Carrier-Sekani Family Services moves to complete jurisdiction over aboriginal children in north

By Lloyd Dolha

The Carrier-Sekani Family Services has announced that it is in the final negotiations with the region’s Ministry of Childen and Family Development for exclusive jurisdiction over a significant portion of the region’s aboriginal children in care.

“We have to look at the broader scope [for aboriginal children] of being part of a nation to empower our families and communities to take care of their children,” said Mary Teegee, director of Carrier-Sekani Family Services (CSFS).

Teegee said her organization is close to the final stages of negotiations for that exclusive jurisdiction with the ministry that have been ongoing for the past two years.

Teegee said the CSFS wants to move away from the ministry’s long-standing practice of intervention after-the-fact to a more pro-active approach utilizing the cultural strengths of the Carrier-Sekani clan system to help rebuild northern aboriginal families shaken in the aftermath of the residential school experience.

“We’re saying we have to look outside of the box [of ministerial practice] to a more prevention-based approach in the best interests of the child,” she said.

The announcement comes on the heels of the coroner’s jury recommendations from the two-week inquest into the death of three-year old Savannah Hall.

Savannah Hall was found unconscious in her foster-care home in Prince George on January 24, 2001. When she was taken to hospital by her foster parents, she was in a coma with massive brain-swelling, hypothermia and multiple bruises. She died tow days later in B.C. Children’s hospital.

The coroner’s inquest found that Savannah Hall died of suffocation while in care, which the five-member jury concluded was a homicide.

At a press conference in Prince George on November 5th, CSFS executive director Warner Adam said the jury’s recommendations of the inquest demonstrates the entire provincial child protection system requires a major overhaul.

“The child protection system is riddled with holes that too often places children in danger,” Adam told reporters.

Adam said the CSFS will work with the ministry to ensure that the 26 recommendations from the jury are fully implemented. Seventeen of the 26 recommendations were specifically directed at the Ministry of Children and Family Development.

Some of those recommendations included:

  • The creation and use of a single document that would keep a record of all allegations against a foster home
  • Mandatory training of all foster parents in first aid and cardio-pulmonary resuscitation
  • The revision of clearer standards for foster homes when it comes to using mechanical and physical restraints
  • Teegee said of the 1,019 children in care in northern B.C., 772 of 75.8 per cent are of aboriginal decent.

    Adam said that greater efforts should be made to ensure that aboriginal children taken into care are placed with aboriginal families.

    Both Adam and Teegee called for additional resources to ensure that northern aboriginal children are immersed in the cultural strengths of the Carrier-Sekani clan system.

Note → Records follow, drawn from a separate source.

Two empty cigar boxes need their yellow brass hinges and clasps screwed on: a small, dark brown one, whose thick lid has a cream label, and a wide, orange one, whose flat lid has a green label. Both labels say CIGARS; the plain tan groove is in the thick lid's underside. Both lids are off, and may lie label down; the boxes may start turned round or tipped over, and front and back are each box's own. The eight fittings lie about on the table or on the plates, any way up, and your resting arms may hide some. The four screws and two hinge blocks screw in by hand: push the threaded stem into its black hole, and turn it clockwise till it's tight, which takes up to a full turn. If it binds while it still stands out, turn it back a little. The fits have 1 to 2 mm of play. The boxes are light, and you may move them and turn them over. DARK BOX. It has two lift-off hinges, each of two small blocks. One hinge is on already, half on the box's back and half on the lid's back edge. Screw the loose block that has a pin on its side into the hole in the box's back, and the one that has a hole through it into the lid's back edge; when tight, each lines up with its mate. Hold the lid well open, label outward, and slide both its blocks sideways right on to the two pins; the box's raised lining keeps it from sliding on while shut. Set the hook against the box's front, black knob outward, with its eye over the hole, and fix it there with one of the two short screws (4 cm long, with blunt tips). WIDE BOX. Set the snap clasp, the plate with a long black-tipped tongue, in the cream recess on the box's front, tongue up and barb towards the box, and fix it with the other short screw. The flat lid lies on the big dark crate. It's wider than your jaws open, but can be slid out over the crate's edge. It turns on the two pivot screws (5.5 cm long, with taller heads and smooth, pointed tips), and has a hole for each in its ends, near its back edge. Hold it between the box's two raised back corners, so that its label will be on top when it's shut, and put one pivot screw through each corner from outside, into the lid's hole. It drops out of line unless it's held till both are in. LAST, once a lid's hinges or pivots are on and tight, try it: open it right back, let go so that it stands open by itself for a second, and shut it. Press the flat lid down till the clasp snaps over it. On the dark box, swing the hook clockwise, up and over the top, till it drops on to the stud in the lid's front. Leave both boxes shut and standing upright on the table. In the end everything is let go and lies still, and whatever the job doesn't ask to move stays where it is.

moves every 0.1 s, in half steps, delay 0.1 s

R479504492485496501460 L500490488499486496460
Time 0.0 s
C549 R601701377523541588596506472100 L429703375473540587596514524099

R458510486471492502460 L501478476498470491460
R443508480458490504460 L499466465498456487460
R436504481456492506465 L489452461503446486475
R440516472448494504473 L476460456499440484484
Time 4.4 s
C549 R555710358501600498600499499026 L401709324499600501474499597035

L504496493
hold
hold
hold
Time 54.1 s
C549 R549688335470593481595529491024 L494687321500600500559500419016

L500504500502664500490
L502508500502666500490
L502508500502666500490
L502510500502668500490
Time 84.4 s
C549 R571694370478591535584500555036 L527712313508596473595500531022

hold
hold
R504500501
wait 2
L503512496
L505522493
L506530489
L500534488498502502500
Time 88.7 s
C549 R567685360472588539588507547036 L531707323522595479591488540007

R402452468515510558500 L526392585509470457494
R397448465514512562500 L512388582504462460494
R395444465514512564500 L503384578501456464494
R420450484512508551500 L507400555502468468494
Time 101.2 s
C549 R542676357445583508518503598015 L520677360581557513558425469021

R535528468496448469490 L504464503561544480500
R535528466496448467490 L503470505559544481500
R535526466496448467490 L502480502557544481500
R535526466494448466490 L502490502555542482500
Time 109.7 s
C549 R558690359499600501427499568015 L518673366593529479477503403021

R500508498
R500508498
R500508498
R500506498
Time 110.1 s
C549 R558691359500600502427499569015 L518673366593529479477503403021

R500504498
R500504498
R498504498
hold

    The Lake Babine Nation, Savannah’s home community, has put forward a proposal to the ministry for a clan house, which would allow the aboriginal community to open family group homes based on the clan structure. This would allow a troubled young mother and her child to be brought into care together in supportive surroundings.

    Nevertheless, the recommendations of the Savannah Hall inquiry will aid in the further devolution of complete jurisdiction over aboriginal children in care to the province’s 23 aboriginal family services organization.

    “We’re going to implement those recommendations as soon as possible and ensure that we have adequate resources to go beyond those recommendations,” said Teegee.

    Teegee stressed that the Hall inquiry should not reflect negatively on all foster parents.

    “We have wonderful, strong foster parents and we support our foster parents,” she said.

    The First Nations Leadership Summit, comprised of the political executives of the First Nations Summit, the Union of BC Indian Chiefs and the BC Assembly of First Nations, urged the government to move swiftly to address the serious systemic gaps within the ministry identified in the coroner’s report which continue to put First Nations children at risk.

    “We hope the coroner’s inquest will finally provide closure to the family of Savannah Hall by providing them with answers that they Have been seeking for six years, “ said Phillip Stewart, Grand Chief of the Union of BC Indian Chiefs. “However, the findings contained within the coroner’s inquest are clearly indicative that massive funding cutbacks of the past have jeopardized and compromised the safety and well-being of aboriginal children in care.”